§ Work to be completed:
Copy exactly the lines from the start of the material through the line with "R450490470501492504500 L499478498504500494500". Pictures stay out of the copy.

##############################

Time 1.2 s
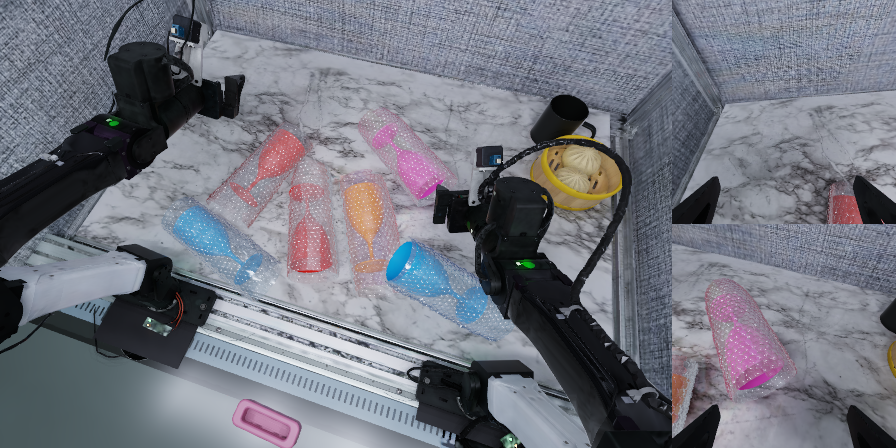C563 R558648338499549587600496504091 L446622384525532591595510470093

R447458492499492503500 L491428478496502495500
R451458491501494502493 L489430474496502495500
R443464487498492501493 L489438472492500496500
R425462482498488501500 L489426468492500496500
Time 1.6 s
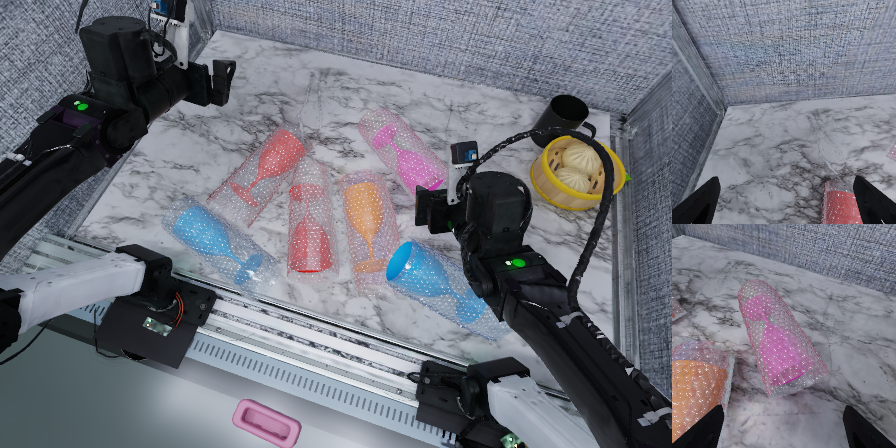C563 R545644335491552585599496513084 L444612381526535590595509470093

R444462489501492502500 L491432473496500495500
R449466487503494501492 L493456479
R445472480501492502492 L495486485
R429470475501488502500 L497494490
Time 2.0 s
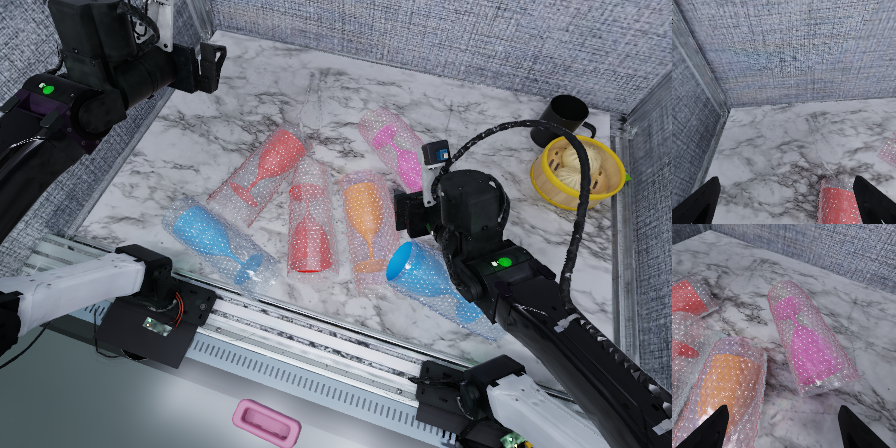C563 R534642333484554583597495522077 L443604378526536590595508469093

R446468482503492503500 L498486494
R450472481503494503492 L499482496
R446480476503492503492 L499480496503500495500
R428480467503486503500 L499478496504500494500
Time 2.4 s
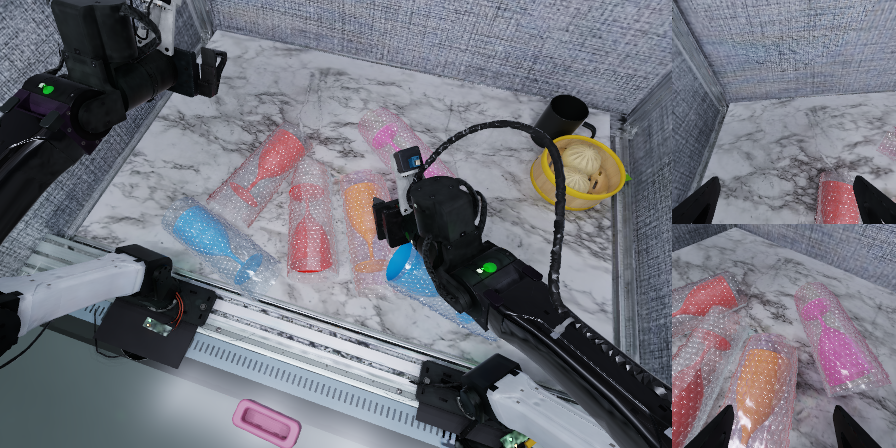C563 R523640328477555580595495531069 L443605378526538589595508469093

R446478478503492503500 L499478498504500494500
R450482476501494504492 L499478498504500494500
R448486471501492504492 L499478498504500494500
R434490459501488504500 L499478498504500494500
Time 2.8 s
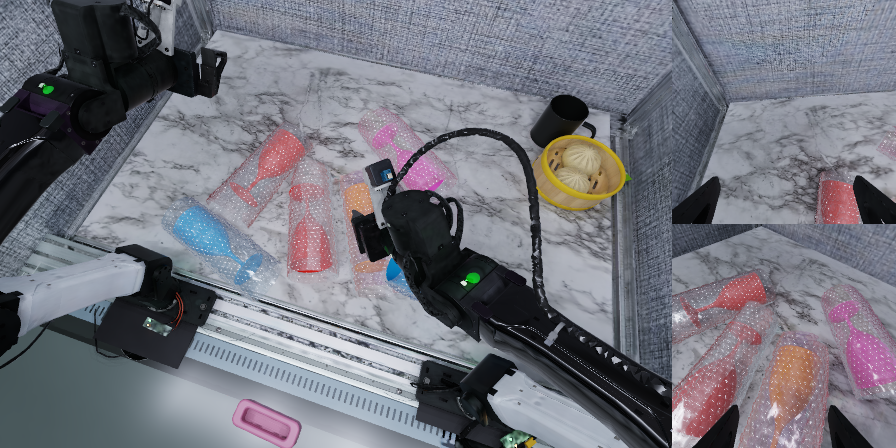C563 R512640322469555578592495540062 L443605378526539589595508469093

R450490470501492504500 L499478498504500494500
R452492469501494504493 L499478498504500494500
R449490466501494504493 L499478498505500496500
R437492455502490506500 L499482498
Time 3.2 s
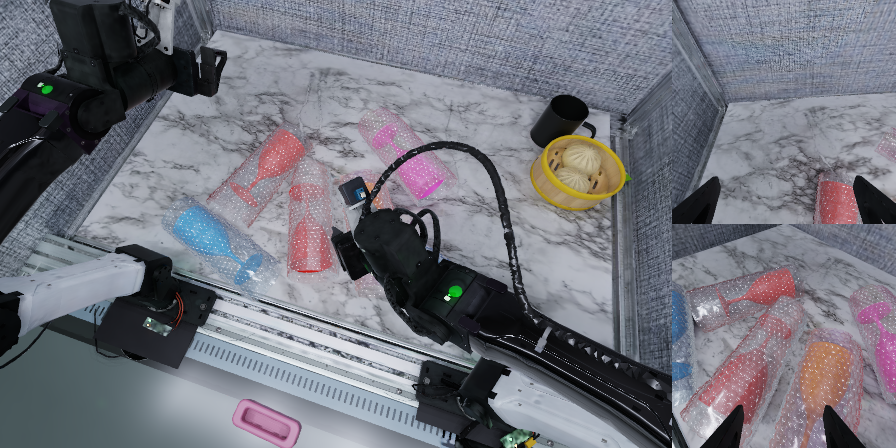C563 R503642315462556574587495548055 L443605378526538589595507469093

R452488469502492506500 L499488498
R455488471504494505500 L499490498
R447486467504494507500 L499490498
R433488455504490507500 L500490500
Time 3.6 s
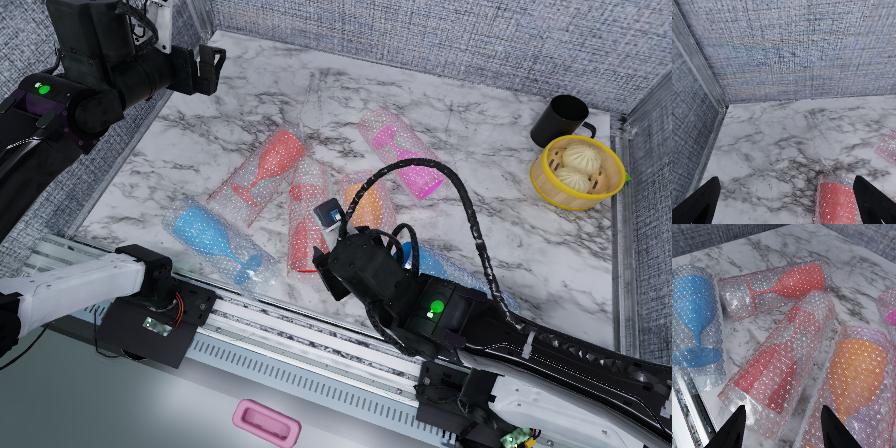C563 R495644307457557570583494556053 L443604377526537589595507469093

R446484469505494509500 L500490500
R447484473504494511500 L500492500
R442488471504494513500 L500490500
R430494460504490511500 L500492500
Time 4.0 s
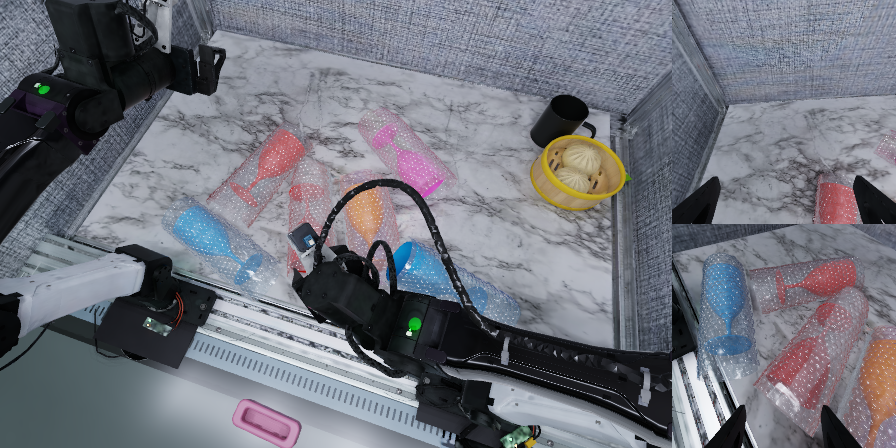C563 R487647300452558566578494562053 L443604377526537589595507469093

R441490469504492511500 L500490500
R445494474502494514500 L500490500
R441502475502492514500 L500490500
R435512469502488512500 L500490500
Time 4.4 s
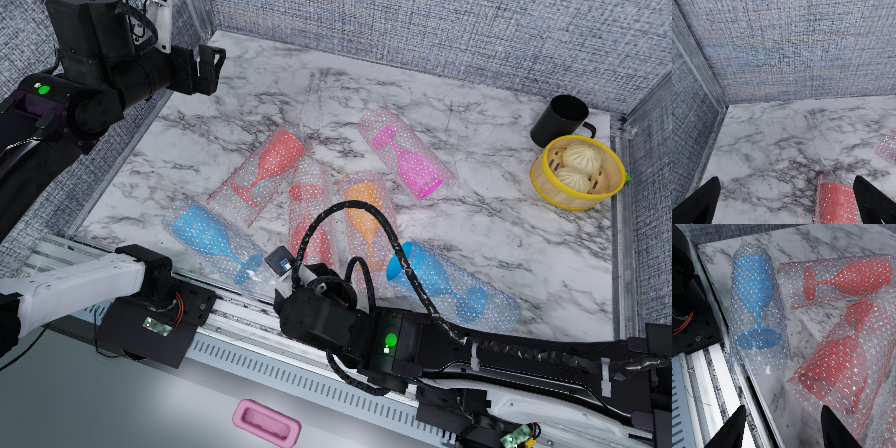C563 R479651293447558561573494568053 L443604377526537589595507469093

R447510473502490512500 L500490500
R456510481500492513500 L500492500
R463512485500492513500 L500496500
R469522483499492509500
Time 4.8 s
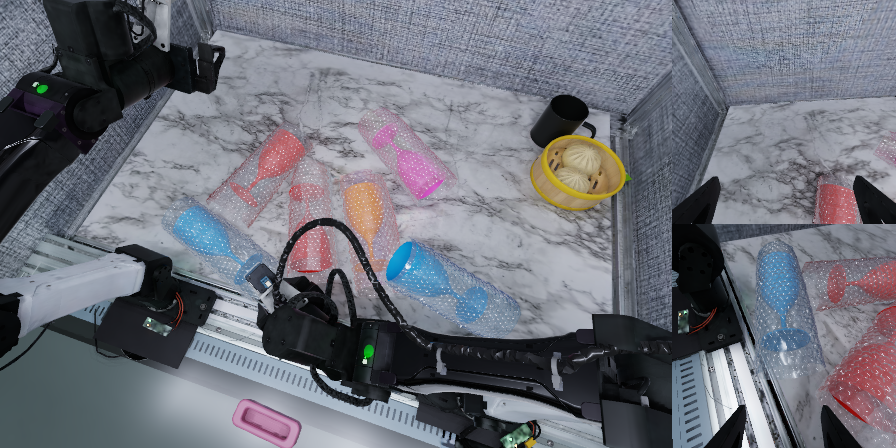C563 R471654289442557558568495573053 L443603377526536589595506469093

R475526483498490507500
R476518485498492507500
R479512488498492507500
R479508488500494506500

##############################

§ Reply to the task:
Time 1.2 s
C563 R558648338499549587600496504091 L446622384525532591595510470093

R447458492499492503500 L491428478496502495500
R451458491501494502493 L489430474496502495500
R443464487498492501493 L489438472492500496500
R425462482498488501500 L489426468492500496500
Time 1.6 s
C563 R545644335491552585599496513084 L444612381526535590595509470093

R444462489501492502500 L491432473496500495500
R449466487503494501492 L493456479
R445472480501492502492 L495486485
R429470475501488502500 L497494490
Time 2.0 s
C563 R534642333484554583597495522077 L443604378526536590595508469093

R446468482503492503500 L498486494
R450472481503494503492 L499482496
R446480476503492503492 L499480496503500495500
R428480467503486503500 L499478496504500494500
Time 2.4 s
C563 R523640328477555580595495531069 L443605378526538589595508469093

R446478478503492503500 L499478498504500494500
R450482476501494504492 L499478498504500494500
R448486471501492504492 L499478498504500494500
R434490459501488504500 L499478498504500494500
Time 2.8 s
C563 R512640322469555578592495540062 L443605378526539589595508469093

R450490470501492504500 L499478498504500494500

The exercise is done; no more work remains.